Election results May 6th, 2017 general and joint elections

@achavez built this in 2014 and we've been modifying (and improving) it each election since.

Origin

This repo was copied from 2016 November general repo. There were significant changes for the 2016 election, fixing some problems with candidate keys and the showSupport function.

Travis Elections

Arrange to get the consolidatedexportwithoversandunders file from Travis county elections. I typically reach out to Ginny Ballard in advance and ask her to ftp it to ftp.statesman.com, though it can be emailed, too.

It really, really helps to get a "zeros" file days in advance so you can figure out cleaning and such ahead of election day. There is quite a bit of work to set up in advance.

Ginny Ballard CERA [email protected] Public Information Coordinator
Travis County Clerk – Elections Division
512-854-4177

Note that there are precincts on both Williamson and Hays counties that are in the City of Austin, and those results will be in the Travis results. They can be dealt with through queries and the results processing script, as noted below.

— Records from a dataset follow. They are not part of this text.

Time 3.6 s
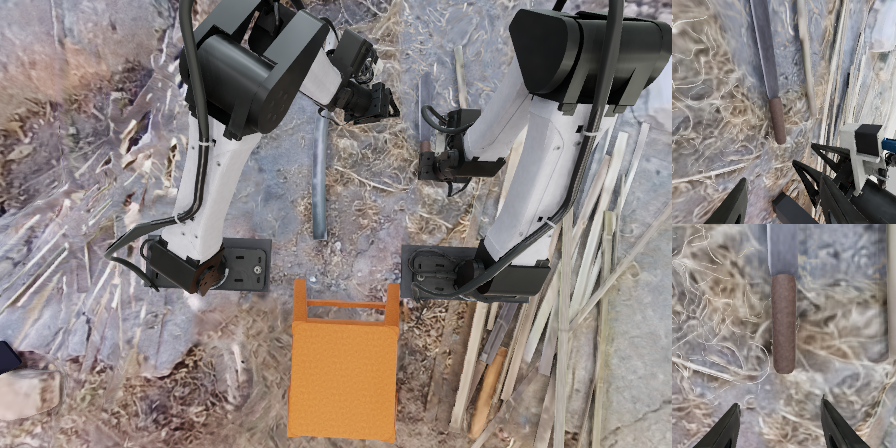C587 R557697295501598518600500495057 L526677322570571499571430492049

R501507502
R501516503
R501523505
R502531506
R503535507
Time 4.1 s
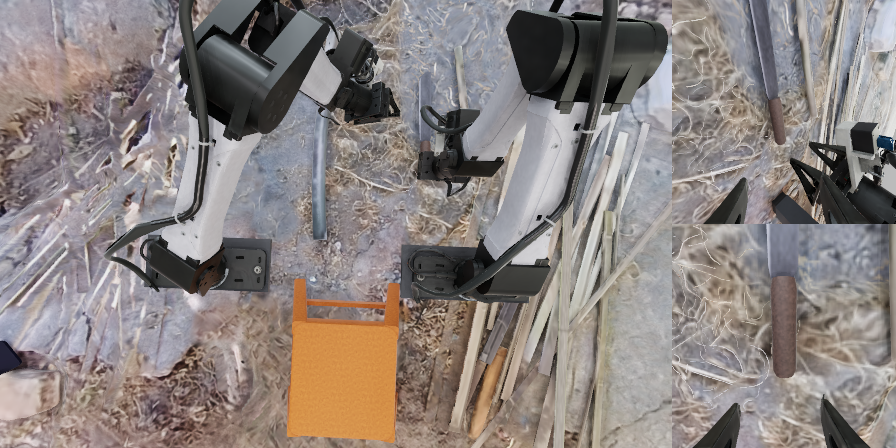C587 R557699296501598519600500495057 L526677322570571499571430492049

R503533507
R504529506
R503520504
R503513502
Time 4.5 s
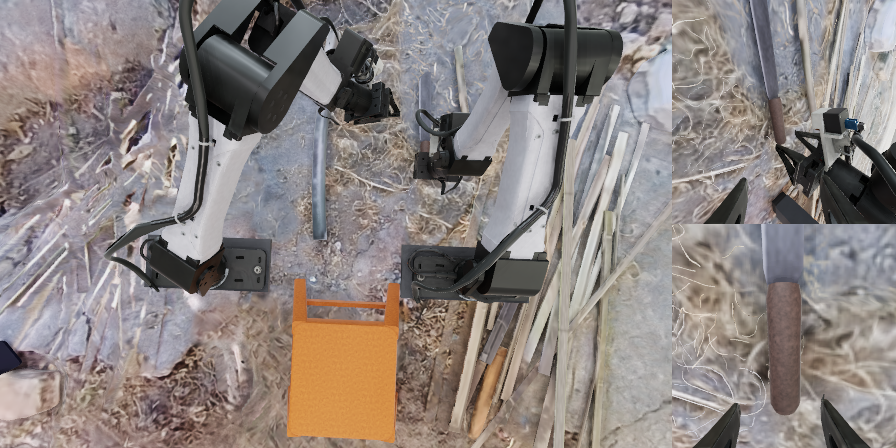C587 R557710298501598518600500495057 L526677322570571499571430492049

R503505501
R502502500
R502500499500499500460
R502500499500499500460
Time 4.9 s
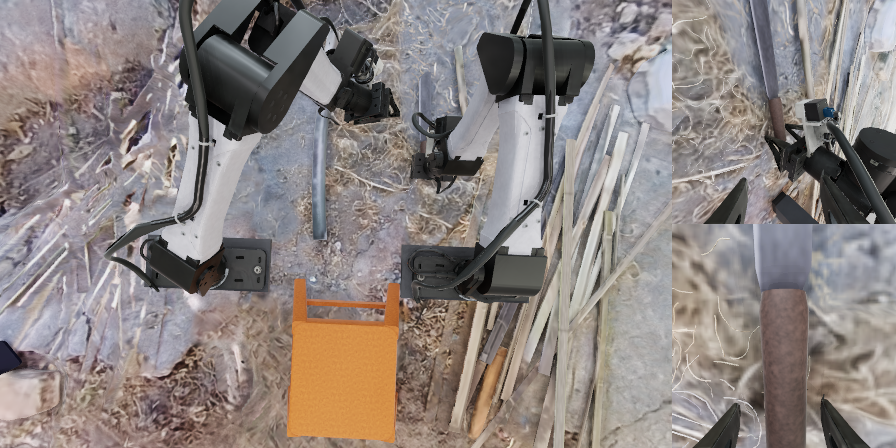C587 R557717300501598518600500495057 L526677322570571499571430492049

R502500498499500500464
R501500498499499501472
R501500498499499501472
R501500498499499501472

Williamson precincts in Travis results are designated with a "W" at the beginning of the precinct name.
Hays precincts in Travis results are designated with a "H" at the beginning of the precinct name.

Williamson Elections

For Williamson county, to get the "ASCII dump file", use the Voter Information Request form. Yes, this form looks like it is requesting a voter list instead of results, but it is the form we use. Just give as much info as possible in the "Additional comments" field. The form goes to:

Sue Langley Williamson County - Elections Department
[email protected] (512) 943 3719

Again, get a zeros file in advance.

Hays Elections

On 10/26/2017, Christian talked with Jennifer Anderson, Elections Administrator/Voter Registration for Hays County, (512) 393-7310, to ask for the precinct-level results example in advance of the Nov. 7th election. She is checking.

Cleaning and processing results: Travis

This ought to be done in a Jupyter Notebook some day, but my (@crit) familiarity is with sql, so this is how we'll do this.

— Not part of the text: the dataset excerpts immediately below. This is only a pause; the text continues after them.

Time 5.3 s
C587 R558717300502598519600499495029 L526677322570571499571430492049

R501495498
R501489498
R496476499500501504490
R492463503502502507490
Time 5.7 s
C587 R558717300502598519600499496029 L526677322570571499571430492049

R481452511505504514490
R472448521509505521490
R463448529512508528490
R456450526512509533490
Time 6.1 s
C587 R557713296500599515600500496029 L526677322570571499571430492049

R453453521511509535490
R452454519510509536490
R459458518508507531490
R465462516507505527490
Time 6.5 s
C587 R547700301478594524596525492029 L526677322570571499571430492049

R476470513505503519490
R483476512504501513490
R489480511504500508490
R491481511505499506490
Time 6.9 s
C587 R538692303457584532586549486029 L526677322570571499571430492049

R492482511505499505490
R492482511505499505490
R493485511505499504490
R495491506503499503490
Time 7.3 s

The Travis file comes as something like 20160507unconsolidatedtallyexportwithoversandunders.txt

OpenRefine cleaning

In 20161108 this was really only necessary to fix a bad character in a name in the Travis results. It was this result that was inserted into MySQL.

You could use Open Refine to filter out the Williamson and Hays results, but it is better to do that in SQL.
It can help to export the Open Refine steps as JSON so you can rework it later.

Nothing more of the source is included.